Paul recognizes that his beloved friends at Philippi are relying on him, they need his help and support back there on the ground in their city. His returning back to them after release from prison would serve to advance their joy in the faith, and he is confident that God will work things out for this return to happen, since that result would be so beneficial for the lives of these women and men, these saints in Christ, whom he cares so deeply about. His renewed ministry labors among them will bear much fruit, it will produce great exultation and celebration among the struggling church—just what they need to help them through the difficult times of persecution and tension that they’re currently facing. And so Paul is sure—this has got to be God’s plan for the outcome.

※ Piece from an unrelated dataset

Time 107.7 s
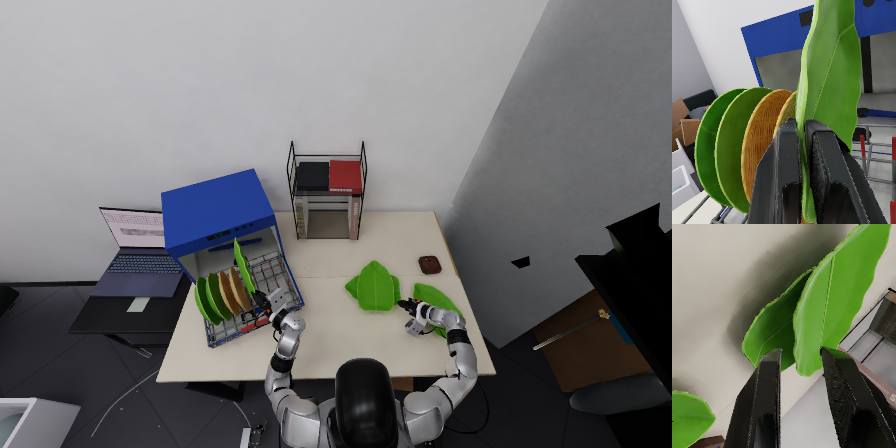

Though when it comes to Paul’s own deep longings and desire he would wish that he could actually be released from his duties of service so that he can finally be present personally and intimately with the Lord whom he’s given his all to serve, yet Paul affirms that there is yet more work to be done, and he willingly and even heroically prepares to step back into the hard work of serving others. Such a servant-existence is precisely the life to which he is about to call this community a few paragraphs later in the letter, and so he prepares the way for that exhortation by modeling in his own life that which he hopes they would take on in theirs. Though filled with labors, such a servant-life is fruitful and so it’s full of joy.

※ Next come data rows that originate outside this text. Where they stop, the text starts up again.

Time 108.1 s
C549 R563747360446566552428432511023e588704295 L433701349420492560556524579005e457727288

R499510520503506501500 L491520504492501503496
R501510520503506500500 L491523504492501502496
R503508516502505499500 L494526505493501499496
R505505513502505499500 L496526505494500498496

Overall, when confronted with death, Paul helps us reframe how we think about these two key options—really the only two options—of life and death. Ironically, both options mean Christ. To go on living is to embrace the Christ-life, a life of service for the sake of others, foregoing one’s own desires so as to regard others better than self. On the other hand, to die is to enter fully into relationship with Christ, to leap over that final barrier between us and our Lord and to directly and intimately be “with” Jesus. Lord, may it be soon, for us all!

References

References
1 Paul’s idea about post-mortem existence allowing for individuals to be “with” the divine has an important parallel in Plato’s philosophical presentation of post-mortem existence. In the Phaedo, Socrates defends the claim that his upcoming execution is not a “misfortune” by mentioning the swans, who “sing most beautifully” when “they realize that they must die,” for “they rejoice that they are about to depart (ἀπιέναι) to join the god (παρὰ τὸν θεὸν) whose servants they are” (85a).